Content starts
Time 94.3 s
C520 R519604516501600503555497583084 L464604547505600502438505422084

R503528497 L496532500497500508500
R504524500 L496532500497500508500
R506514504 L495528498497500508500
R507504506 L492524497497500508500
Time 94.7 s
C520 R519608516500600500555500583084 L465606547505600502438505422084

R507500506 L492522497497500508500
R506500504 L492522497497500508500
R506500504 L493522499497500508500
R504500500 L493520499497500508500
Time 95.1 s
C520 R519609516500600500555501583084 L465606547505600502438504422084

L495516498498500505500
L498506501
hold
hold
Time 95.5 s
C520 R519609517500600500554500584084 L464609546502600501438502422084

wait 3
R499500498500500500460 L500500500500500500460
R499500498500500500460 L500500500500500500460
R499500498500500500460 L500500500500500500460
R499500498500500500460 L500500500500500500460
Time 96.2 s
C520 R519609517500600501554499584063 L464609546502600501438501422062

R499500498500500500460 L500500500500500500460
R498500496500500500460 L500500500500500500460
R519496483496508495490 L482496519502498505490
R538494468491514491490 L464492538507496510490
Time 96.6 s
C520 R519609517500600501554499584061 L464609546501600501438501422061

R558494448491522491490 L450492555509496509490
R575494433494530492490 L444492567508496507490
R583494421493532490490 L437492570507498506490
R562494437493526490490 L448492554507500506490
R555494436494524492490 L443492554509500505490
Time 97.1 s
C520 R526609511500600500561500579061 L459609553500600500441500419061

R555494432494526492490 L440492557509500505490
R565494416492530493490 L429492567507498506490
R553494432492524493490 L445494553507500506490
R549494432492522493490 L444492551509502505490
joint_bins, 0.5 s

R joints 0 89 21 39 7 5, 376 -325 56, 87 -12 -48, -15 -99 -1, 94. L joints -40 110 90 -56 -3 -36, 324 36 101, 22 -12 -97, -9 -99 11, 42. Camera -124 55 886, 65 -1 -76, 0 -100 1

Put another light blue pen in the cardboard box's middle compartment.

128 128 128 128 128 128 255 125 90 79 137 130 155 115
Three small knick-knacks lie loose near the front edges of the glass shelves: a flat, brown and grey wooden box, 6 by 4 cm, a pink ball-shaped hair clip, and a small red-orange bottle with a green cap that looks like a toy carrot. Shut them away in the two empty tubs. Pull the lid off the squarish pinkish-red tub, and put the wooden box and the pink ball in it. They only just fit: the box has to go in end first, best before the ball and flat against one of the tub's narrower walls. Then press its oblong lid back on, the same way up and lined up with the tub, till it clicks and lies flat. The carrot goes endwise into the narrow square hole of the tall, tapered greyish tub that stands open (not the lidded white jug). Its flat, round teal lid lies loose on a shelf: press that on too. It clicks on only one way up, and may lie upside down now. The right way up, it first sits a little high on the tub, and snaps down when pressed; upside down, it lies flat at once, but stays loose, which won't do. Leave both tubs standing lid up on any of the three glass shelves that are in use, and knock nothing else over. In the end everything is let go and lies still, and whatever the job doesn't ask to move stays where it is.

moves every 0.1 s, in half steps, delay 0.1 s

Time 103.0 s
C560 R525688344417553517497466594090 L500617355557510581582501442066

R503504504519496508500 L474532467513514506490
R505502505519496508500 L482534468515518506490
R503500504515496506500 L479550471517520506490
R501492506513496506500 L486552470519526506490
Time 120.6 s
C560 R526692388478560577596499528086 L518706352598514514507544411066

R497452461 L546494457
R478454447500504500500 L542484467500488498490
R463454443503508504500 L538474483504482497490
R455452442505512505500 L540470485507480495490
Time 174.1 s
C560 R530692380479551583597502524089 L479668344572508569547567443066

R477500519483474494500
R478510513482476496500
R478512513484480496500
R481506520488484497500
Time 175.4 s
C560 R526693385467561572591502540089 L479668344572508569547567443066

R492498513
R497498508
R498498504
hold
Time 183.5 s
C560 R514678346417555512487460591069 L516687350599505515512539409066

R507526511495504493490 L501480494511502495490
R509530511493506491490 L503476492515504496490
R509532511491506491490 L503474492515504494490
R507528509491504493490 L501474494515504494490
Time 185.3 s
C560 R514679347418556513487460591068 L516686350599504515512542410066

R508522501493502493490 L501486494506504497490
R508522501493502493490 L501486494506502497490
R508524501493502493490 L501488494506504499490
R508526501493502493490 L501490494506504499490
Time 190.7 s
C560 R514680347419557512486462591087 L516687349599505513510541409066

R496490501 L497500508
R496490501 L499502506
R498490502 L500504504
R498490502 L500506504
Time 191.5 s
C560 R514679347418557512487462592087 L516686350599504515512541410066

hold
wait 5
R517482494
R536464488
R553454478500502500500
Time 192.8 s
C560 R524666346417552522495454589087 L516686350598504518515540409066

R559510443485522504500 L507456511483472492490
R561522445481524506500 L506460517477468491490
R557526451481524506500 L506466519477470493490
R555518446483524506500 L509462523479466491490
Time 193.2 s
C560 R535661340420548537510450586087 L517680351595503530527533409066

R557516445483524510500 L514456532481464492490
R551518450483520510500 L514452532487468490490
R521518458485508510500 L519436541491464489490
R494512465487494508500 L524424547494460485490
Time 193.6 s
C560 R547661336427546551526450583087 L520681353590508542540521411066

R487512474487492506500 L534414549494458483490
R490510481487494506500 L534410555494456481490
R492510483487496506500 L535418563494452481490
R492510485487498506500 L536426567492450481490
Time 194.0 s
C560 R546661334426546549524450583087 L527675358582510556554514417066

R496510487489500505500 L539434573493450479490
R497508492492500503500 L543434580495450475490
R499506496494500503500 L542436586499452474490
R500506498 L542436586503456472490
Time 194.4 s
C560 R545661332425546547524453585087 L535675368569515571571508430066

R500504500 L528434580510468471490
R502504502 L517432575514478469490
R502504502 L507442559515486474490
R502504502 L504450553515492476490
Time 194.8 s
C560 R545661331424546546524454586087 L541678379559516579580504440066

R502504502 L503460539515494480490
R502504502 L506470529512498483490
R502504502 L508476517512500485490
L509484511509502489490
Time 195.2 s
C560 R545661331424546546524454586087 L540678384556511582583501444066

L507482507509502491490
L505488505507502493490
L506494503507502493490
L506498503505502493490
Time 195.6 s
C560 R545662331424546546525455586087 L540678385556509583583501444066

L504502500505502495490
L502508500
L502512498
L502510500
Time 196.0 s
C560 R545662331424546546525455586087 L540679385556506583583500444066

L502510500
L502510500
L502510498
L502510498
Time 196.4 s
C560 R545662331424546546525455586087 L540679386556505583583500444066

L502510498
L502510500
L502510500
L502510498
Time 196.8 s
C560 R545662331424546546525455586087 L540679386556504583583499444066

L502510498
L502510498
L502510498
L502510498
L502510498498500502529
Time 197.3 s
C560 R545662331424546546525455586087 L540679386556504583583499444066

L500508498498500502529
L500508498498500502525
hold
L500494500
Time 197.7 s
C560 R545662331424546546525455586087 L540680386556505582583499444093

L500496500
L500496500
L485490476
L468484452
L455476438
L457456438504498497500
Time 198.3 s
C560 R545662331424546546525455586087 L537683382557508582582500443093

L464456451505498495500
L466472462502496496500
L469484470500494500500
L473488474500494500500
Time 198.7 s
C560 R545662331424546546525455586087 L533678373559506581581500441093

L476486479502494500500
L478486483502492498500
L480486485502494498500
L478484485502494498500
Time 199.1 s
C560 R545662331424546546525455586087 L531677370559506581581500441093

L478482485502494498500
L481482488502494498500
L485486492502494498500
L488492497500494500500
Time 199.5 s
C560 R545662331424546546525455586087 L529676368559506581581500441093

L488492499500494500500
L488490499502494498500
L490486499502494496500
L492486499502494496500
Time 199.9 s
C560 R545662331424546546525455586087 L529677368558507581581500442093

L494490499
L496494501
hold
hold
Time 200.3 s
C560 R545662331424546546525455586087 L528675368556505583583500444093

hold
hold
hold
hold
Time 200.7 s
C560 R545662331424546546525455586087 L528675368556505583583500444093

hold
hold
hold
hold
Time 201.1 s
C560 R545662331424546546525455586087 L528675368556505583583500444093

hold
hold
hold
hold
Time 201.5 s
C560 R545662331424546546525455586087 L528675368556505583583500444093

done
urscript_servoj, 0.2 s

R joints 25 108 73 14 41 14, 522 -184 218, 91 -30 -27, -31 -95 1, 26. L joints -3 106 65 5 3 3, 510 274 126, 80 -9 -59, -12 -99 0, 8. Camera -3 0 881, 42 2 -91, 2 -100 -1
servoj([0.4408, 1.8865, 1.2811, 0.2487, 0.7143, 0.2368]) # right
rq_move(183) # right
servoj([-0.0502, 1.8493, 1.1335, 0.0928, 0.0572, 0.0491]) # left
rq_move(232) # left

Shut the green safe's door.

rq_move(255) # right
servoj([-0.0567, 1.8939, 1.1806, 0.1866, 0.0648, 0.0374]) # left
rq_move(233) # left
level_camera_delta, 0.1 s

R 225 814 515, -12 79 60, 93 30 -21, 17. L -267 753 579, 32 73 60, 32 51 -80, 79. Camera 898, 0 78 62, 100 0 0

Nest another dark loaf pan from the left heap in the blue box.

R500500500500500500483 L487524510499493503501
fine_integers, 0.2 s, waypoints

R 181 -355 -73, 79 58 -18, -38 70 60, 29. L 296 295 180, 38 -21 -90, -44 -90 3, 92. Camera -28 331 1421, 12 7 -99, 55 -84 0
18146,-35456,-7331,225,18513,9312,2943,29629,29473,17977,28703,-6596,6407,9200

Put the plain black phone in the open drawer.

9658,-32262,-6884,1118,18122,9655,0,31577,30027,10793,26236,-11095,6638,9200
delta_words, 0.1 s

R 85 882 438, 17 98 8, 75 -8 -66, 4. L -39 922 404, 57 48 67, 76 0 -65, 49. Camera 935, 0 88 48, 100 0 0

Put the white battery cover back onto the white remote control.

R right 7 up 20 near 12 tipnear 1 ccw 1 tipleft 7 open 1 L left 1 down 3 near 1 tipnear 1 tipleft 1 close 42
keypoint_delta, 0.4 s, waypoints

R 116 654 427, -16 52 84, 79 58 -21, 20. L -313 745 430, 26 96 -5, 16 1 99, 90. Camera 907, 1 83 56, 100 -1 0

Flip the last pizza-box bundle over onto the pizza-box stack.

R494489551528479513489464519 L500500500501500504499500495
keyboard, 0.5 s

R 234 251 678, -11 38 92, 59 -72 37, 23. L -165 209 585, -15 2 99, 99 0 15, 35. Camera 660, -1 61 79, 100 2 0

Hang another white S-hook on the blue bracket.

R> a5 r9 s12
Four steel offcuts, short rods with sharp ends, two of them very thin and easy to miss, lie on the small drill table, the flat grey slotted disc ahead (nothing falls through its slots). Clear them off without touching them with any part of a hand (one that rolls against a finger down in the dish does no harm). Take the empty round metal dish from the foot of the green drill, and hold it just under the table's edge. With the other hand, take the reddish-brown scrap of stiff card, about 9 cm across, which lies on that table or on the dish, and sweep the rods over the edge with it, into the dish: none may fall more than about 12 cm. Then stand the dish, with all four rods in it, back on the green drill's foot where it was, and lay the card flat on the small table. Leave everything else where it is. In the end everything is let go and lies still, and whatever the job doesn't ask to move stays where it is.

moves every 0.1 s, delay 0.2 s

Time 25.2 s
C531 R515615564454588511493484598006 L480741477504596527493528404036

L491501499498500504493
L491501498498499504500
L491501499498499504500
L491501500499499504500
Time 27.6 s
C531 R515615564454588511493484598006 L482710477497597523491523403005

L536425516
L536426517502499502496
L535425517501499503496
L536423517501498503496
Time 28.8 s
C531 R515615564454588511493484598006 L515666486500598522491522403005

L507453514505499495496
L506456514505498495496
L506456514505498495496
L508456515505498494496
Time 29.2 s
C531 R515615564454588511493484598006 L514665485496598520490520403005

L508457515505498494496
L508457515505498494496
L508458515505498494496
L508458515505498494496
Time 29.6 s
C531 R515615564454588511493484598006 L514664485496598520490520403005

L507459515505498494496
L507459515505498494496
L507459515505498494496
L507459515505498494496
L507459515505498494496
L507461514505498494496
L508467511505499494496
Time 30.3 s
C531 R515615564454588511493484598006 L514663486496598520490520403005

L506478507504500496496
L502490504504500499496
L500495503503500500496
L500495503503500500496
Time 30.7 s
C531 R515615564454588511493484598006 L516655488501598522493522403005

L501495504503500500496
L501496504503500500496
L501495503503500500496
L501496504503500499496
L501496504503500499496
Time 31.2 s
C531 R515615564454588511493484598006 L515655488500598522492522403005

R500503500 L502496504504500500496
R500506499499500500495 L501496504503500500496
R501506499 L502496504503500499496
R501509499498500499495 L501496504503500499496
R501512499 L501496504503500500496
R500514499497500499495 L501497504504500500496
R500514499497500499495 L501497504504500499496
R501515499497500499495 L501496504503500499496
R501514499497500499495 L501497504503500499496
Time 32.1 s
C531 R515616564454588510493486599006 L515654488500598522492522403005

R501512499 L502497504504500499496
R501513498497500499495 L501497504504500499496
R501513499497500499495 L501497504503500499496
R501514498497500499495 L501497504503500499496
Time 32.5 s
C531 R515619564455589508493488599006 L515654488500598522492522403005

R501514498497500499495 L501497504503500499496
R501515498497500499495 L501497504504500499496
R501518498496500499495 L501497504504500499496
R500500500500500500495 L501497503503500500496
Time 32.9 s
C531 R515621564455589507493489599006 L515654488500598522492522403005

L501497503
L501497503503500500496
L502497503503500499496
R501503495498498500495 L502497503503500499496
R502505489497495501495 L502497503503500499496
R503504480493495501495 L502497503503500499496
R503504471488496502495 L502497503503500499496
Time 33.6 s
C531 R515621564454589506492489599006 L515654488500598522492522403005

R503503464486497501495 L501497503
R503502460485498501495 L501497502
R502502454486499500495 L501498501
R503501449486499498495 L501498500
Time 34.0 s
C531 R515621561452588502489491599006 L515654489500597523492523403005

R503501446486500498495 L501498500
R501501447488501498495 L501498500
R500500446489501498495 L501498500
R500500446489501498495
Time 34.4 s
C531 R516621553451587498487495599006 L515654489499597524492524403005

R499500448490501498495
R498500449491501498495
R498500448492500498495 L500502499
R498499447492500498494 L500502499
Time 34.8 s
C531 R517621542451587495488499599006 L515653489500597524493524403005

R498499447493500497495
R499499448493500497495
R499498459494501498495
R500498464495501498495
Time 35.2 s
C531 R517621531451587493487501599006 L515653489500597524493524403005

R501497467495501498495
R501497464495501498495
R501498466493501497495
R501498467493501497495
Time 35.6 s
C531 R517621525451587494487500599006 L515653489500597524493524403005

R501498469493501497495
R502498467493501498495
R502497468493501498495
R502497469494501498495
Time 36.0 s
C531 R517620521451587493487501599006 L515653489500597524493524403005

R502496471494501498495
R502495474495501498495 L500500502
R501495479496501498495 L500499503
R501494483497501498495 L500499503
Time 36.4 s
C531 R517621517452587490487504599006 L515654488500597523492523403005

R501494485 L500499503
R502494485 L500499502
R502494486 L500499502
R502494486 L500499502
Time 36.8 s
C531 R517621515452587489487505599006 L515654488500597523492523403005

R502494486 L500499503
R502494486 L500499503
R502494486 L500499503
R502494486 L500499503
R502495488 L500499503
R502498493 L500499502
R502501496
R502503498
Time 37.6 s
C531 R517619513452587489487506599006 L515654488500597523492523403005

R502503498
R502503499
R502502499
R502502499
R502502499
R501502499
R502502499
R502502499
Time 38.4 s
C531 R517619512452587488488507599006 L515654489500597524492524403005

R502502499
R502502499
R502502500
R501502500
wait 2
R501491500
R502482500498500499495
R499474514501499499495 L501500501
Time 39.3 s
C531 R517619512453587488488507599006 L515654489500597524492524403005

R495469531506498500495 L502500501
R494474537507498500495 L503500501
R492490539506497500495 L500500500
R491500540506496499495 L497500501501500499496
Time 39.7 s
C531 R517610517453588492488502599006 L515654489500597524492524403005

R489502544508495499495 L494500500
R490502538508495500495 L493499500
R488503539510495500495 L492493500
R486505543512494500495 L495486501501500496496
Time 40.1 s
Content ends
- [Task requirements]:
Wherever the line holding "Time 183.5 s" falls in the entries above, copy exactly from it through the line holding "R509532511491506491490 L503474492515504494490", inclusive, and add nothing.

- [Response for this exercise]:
Time 183.5 s
C560 R514678346417555512487460591069 L516687350599505515512539409066

R507526511495504493490 L501480494511502495490
R509530511493506491490 L503476492515504496490
R509532511491506491490 L503474492515504494490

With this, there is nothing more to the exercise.